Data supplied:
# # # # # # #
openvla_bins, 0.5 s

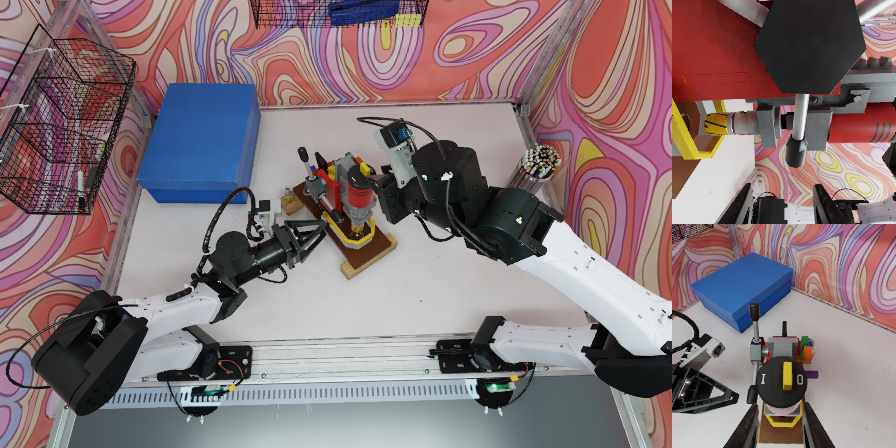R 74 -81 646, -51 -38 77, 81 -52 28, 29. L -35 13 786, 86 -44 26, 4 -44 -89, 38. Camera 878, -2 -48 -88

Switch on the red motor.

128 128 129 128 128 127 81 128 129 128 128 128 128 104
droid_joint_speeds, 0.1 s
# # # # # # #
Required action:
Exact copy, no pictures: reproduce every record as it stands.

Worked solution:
openvla_bins, 0.5 s

R 74 -81 646, -51 -38 77, 81 -52 28, 29. L -35 13 786, 86 -44 26, 4 -44 -89, 38. Camera 878, -2 -48 -88

Switch on the red motor.

128 128 129 128 128 127 81 128 129 128 128 128 128 104
droid_joint_speeds, 0.1 s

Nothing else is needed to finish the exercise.